In the discriminator I used a LeakyReLU for all activations. This is a good choice for discriminators because it provides a small, non-zero gradient for negative values, rather than a zero gradient. This prevents dead regions in the discriminator, ensuring it can always provide a useful signal to the VAE, even when it is very confident that an image is fake.

The component that gives PatchGAN it's name is the final layer

self.output_conv = nn.Conv2d(curr_ch, 1, kernel_size=3, stride=1, padding=1)

Instead of a fully connected layer at the end, this convolution outputs a 2D grid of values. Each pixel in this output grid corresponds to a specific $N\times N$ patch in the original input image. This $N\times N$ area is known as the Effective Receptive Field (ERF).

Because the discriminator is composed of several strided convolutions, each unit in the final output map is exposed to a specific window of the input image. In this case, the discriminator isn't answering the question "is this image a dog?" but instead asking something akin to "does this specific $70\times 70$ patch look like a real ImageNet texture?"

By focusing on local patches, we the VAE is forced to prioritise high-frequency details, local textures, sharp edges, and fine patterns, which are exactly the things MSE and L1 loss tends to smooth over. This makes the adversarial loss much more stable and easier to train than a global GAN, as the discriminator is effectively providing a spatially aware loss map back to the VAE.

Loss Landscape

Training a high-fidelity VAE is a balancing act.
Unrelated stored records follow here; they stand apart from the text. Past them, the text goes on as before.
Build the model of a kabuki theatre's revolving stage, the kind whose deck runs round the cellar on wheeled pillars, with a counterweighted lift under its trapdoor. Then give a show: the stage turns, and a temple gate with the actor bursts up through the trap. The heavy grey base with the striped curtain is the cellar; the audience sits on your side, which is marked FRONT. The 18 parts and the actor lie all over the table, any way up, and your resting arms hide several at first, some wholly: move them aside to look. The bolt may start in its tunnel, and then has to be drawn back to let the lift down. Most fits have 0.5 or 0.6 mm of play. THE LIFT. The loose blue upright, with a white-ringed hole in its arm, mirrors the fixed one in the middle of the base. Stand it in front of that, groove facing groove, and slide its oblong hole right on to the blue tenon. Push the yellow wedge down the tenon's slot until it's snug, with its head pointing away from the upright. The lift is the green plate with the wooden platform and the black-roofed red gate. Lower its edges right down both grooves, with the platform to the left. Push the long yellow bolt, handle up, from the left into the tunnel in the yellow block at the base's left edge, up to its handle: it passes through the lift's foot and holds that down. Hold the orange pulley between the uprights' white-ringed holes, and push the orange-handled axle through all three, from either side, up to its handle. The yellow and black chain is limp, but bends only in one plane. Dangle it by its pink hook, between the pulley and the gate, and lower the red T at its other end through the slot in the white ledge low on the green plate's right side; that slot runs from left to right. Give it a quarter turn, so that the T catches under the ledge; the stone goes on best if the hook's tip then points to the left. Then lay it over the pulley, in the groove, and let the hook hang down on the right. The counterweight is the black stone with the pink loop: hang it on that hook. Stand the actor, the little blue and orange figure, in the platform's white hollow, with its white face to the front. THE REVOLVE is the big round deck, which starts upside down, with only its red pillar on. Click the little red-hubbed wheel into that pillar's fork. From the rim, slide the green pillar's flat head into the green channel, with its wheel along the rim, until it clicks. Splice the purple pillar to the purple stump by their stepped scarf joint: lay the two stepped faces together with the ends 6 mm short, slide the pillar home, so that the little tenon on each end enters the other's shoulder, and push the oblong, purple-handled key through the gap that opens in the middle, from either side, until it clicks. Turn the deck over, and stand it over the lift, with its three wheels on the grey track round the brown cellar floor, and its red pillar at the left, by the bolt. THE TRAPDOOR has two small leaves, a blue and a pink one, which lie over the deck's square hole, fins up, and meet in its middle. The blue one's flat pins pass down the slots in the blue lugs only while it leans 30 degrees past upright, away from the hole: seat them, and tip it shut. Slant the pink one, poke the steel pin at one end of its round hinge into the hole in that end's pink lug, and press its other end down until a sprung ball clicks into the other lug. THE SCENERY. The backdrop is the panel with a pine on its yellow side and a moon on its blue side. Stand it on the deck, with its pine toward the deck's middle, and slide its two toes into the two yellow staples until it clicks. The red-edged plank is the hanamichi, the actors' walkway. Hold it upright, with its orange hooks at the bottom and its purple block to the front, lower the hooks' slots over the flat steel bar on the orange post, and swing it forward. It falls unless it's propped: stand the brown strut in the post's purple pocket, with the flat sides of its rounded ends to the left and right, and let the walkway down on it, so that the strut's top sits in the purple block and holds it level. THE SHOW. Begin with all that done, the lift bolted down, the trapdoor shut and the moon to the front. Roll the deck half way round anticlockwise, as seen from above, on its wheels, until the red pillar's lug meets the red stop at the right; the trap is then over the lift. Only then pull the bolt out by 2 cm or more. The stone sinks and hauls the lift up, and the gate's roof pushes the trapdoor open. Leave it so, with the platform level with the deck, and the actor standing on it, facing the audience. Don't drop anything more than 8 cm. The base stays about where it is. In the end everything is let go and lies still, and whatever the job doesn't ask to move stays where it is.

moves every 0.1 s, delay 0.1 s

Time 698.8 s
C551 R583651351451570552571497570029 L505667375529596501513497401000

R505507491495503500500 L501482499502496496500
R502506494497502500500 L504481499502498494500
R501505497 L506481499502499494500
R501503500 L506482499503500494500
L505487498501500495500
We are trying to minimise a composite loss function that looks like

$$L_{total}=L_{pixel}+\lambda_{kl}L_{kl}+\lambda_{adv}L_{adv}+\lambda_{fm}L_{fm}$$

where the $\lambda$ parameters are weightings for the various loss terms: - KL-Divergence - Adversarial - Feature matching

with the pixel loss having a coefficient of $1$, with the other parameters scaled appropriately.

Each term serves a distinct purpose, ensuring basic structural accuracy, forcing the model to generate realistic textures, and creating a latent space that is actually usable downstream.

Pixel Reconstruction

I use a combination of L1 and MSE loss

pixel_loss = (1 - l1_weight) * mse_loss + l1_weight * l1_loss

L1 loss is generally better at preserving edges and distinct boundaries, while MSE helps with global colour convergence and smoothing, as well as punishing big outliers early on in training. By weighting them together, with a heavy bias towards L1, we get the best of both worlds, structural integrity and a sharp boundary.

ELBO and KL-Divergence

To ensure the latent space follows a distribution that the diffusion model can actually sample from, we need the Kullback-Leibler (KL) Divergence. This term regularises the latent space toward a standard normal distribution $\mathcal{N}(0,1)$.

The loss is calculated using the mean ($\mu$) and the log-variance ($\log(\sigma^2)$) produced by the encoder:

$$L_{kl}=-\frac{1}{2}\sum(1+\log(\sigma^2)-\mu^2-\exp(\log(\sigma^2)))$$

In practice I clamped the log-variance to be between -20.0 and 20.0 to prevent an exploding gradient problem, where the model tries to push the variance to near-zero or infinity.

The following reconstruction was produced just as the KL weighting reached a maximum in the loss function.

Second Sample

Adversarial Loss

The adversarial loss is the driving force for the VAE to satisfy the discriminator's PatchGAN requirements. Unlike the pixel or KL losses, which have fixed targets, the adversarial loss is dynamic. That is, the target is constantly moving as the discriminator gets better at spotting fakes.

I used binary cross-entropy with logits in this case, although a Hinge Loss has proved better in later VAEs that I have trained too. In the training loop, the VAE's goal is to generate images that the discriminator determines are real images. The loss is implemented as

adv_loss = F.binary_cross_entropy_with_logits(
        discriminator_reconstruction,
        torch.ones_like(discriminator_reconstruction),
    )

By setting the target to ones_like, we calculate the distance between the discriminator's current assessment of the reconstructed image and a perfect "real" score. This creates the gradient signal that pushes the decoder to generate more realistic, high-frequency textures.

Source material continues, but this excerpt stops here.